When I knew that Connor was the man I was going to marry, I knew that I would be taking his name. Changing my last name was never a question for me. I didn’t weigh the pros and cons, I didn’t feel guilty for being one of two daughters, and thus being the end of the line for the family name, and I certainly didn’t feel like I would be losing my identity.
No, taking my husband’s name meant something else to me entirely. Something good and full of love.
I certainly understand why women put a great deal of time and effort into making this decision. Taking your husband’s name is a big deal, and it really shouldn’t be done lightly.
And the decision that women make regarding this life-changing decision should reflect what is right for them. There is no right or wrong answer, because it is such a deeply personal decision. I mean, it is their name, their identity, after all.
I did put a lot of thought into it. I thought about what I was going to do from a young age. That’s how I knew, when the time was right, that my maiden name would be just that: a representation of my pre-marital self.
It just made sense to me. It made sense that I would unite with my husband in marriage and take his last name. But, I did not do so lightly or just because of tradition; I did it because of the many reasons that resonated with my heart and with my intentions for marriage.
Because it’s a way of symbolizing a fresh start into a new life. The day I married my husband was the day that my life changed. And it changed for the better. I will never be the same woman that I was before I became a wife. I am not forgetting or disowning the woman I was before I married my husband, but I am starting this chapter of my life with a new identity that better fits this chapter of my life.
Because, when we have kids, we want to share a name that represents our family unity. This was important to both my husband and I. Because Connor is in the Army, we know that our children will experience many inconsistencies in their life. But we know that there are many other things that we do have control over. One consistency that we want our children to always know is the strength and unity of our family. A shared family name is a way of representing that.
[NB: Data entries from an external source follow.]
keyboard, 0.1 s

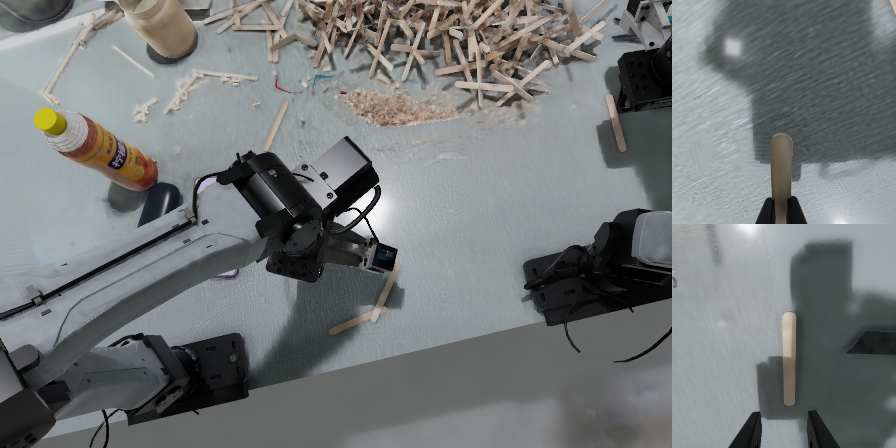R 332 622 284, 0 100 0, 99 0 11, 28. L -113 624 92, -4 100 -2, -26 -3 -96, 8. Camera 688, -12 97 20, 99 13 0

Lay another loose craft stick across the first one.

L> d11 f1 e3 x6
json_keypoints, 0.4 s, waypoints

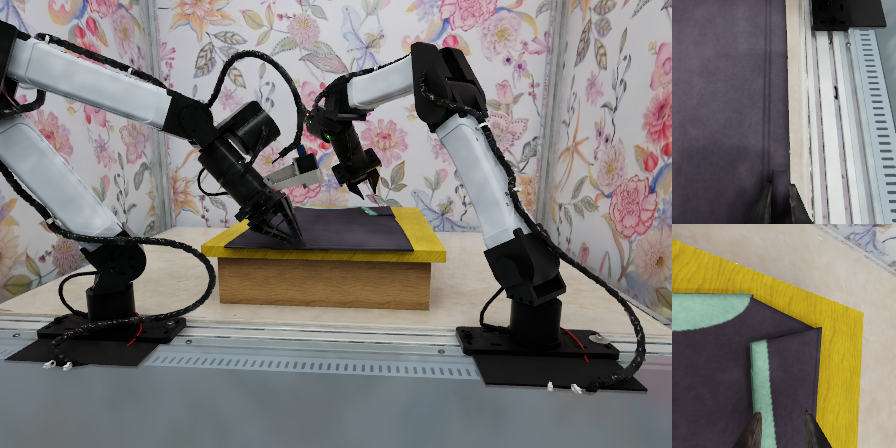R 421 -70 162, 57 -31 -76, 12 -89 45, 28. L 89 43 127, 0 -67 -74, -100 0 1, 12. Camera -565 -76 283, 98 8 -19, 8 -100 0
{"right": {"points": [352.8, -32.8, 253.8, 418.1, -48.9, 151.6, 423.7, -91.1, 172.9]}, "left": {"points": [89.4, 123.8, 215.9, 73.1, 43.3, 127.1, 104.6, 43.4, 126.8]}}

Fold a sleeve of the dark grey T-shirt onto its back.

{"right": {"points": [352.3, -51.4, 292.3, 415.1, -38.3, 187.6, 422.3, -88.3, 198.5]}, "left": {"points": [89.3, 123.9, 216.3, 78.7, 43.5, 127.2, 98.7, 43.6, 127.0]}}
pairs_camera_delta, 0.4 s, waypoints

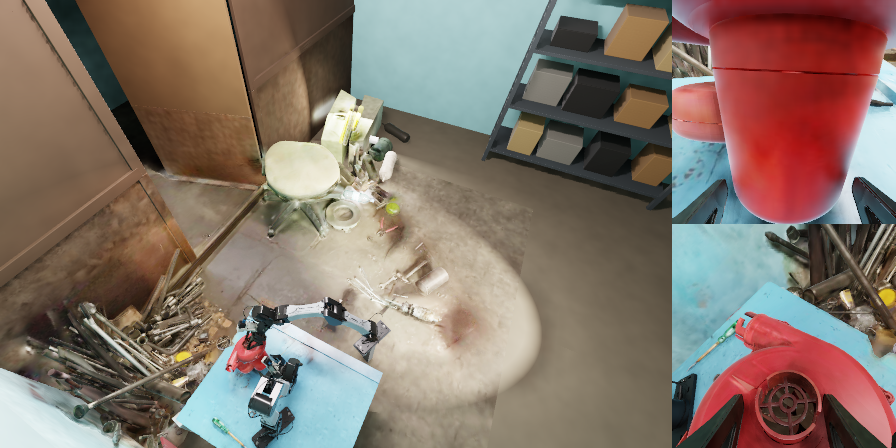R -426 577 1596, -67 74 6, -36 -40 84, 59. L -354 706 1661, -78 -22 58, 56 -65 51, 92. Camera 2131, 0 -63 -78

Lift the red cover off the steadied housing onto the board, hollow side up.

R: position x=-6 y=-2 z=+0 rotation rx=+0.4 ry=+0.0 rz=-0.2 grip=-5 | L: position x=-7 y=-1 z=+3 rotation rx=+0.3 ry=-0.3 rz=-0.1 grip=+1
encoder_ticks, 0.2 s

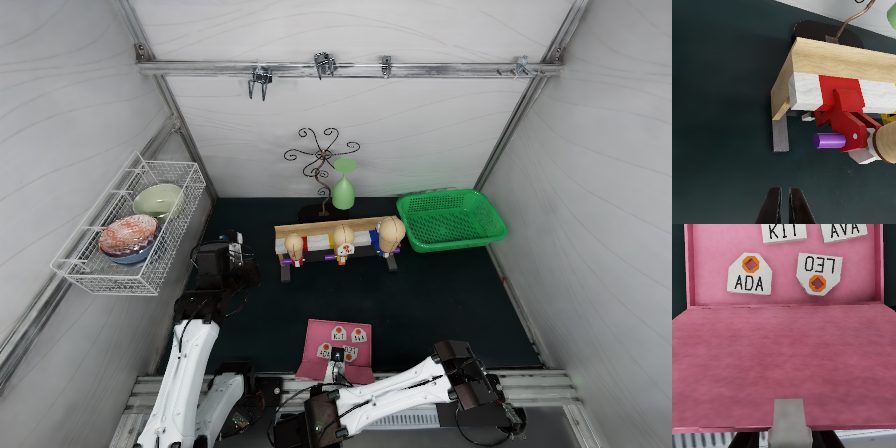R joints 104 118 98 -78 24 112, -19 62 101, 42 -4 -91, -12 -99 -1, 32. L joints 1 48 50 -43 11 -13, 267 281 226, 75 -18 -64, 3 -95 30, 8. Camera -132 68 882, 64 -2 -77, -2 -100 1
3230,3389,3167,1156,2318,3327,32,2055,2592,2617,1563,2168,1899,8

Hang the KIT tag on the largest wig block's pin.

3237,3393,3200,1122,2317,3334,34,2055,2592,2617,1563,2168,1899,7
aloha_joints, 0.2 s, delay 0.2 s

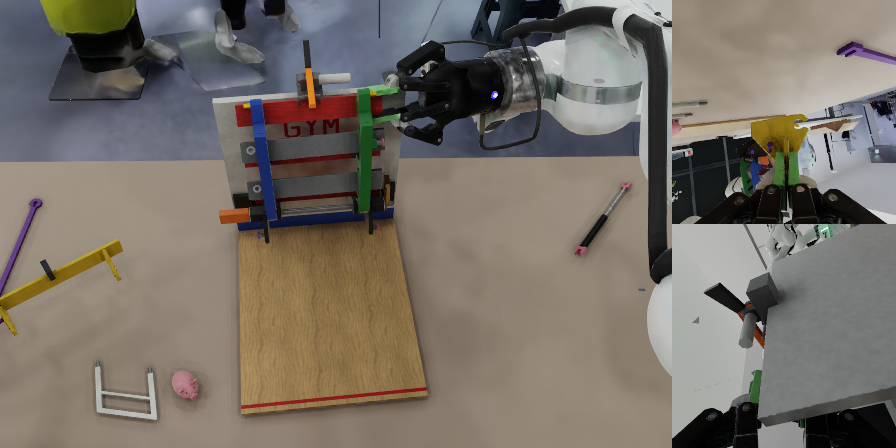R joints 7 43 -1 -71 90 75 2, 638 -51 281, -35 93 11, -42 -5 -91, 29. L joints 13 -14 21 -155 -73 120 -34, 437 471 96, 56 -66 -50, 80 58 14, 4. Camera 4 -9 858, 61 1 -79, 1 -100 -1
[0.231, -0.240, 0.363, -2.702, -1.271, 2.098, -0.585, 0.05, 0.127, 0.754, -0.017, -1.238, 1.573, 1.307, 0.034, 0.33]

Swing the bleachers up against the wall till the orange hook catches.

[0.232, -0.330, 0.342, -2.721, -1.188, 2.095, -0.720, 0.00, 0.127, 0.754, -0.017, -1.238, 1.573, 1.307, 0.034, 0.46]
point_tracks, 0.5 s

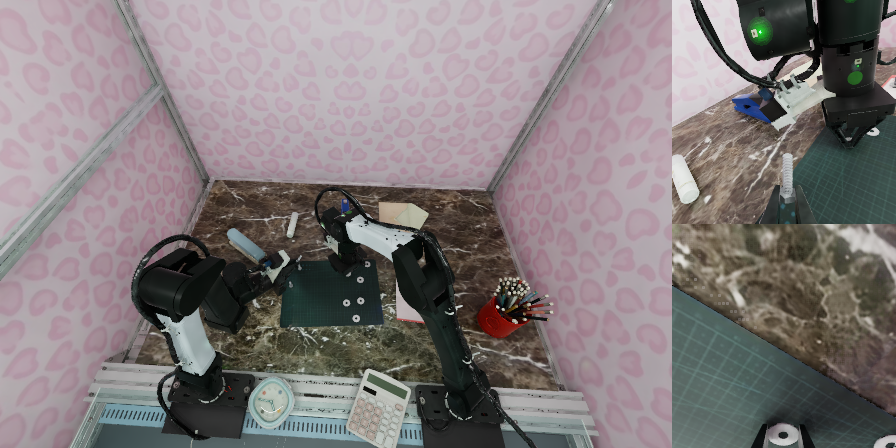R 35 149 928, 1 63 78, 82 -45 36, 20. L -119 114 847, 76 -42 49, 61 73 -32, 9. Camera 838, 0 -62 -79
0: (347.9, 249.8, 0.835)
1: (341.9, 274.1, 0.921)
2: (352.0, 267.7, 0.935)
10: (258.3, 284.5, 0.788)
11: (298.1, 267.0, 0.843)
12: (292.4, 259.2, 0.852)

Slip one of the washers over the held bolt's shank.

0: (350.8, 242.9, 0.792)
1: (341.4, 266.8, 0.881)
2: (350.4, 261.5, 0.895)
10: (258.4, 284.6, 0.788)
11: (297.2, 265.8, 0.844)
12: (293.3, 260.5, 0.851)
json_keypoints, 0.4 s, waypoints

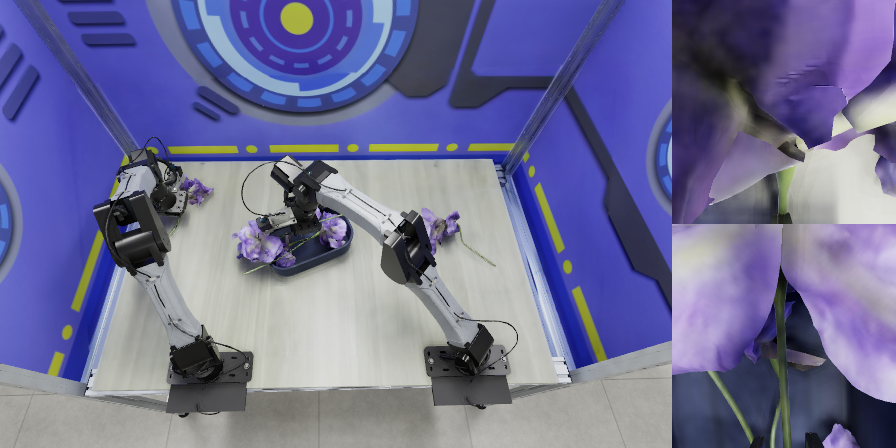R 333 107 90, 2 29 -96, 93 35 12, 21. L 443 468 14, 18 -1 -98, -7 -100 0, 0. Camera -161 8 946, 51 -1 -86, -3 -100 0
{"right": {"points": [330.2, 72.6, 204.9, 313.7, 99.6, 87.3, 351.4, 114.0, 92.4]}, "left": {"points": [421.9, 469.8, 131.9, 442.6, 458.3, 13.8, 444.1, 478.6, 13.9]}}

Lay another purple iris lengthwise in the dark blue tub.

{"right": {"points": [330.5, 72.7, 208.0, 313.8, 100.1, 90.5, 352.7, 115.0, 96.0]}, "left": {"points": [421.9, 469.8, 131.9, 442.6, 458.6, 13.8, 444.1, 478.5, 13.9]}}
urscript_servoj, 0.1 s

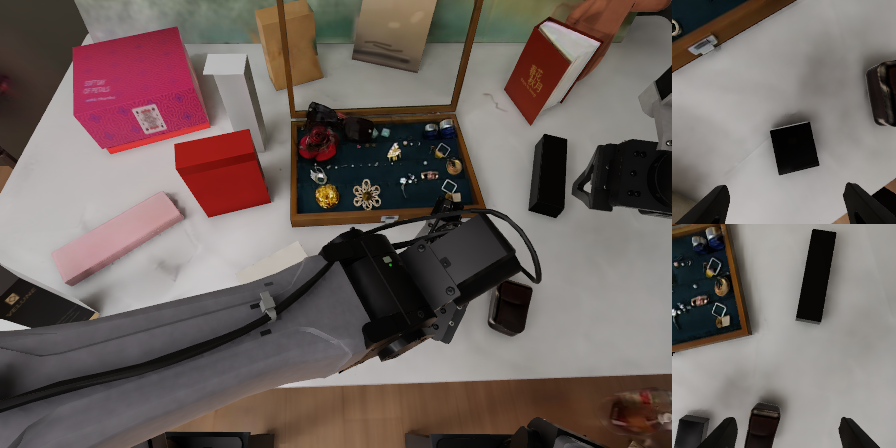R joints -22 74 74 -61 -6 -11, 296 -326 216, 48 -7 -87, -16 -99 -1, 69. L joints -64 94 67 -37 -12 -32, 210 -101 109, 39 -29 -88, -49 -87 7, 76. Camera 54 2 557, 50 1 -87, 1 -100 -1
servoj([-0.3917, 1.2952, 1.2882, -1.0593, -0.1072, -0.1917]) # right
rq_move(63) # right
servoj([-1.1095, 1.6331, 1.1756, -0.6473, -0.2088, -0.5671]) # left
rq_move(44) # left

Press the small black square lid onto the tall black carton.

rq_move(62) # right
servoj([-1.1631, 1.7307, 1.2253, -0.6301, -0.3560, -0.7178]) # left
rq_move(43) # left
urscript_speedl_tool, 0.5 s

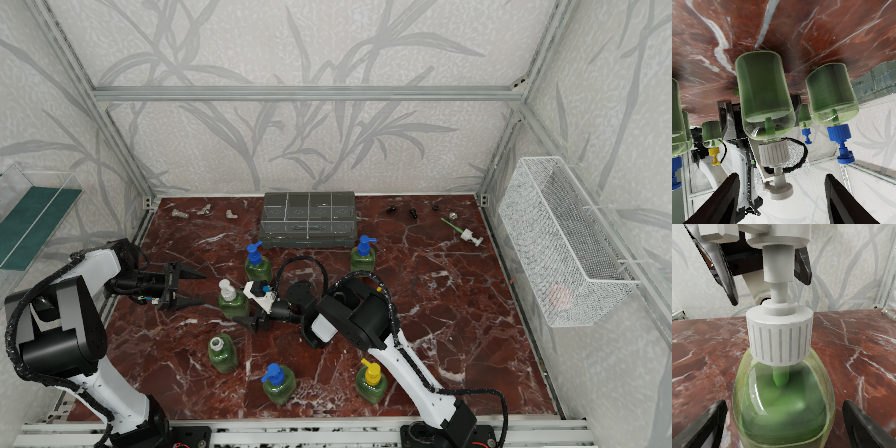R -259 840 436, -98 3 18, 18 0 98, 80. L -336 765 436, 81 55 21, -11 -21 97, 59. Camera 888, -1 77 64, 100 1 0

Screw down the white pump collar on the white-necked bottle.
Because my husband and I are partners. When we got married, we became partners in everything. We’re the closest of teammates. I felt that having the same last name reflects the fact that we are united as a team. It’s like when you join a sports team… you don’t lose your identity or your talents, but you take on the name and, thus, the character of that team that you joined. That’s what happened when I took my husband’s name; I didn’t lose my identity, I’m just choosing to unite under the same team name.
Because of God’s word in Mark 10:8-9… “and the two will become one flesh. So they are no longer two, but one flesh. Therefore what God has joined together, let no one separate.” It is written that God created my husband and I to be united as one. In everything. Sharing the same name is a wonderful way to honor God’s will for us to be united in an inseparable bond.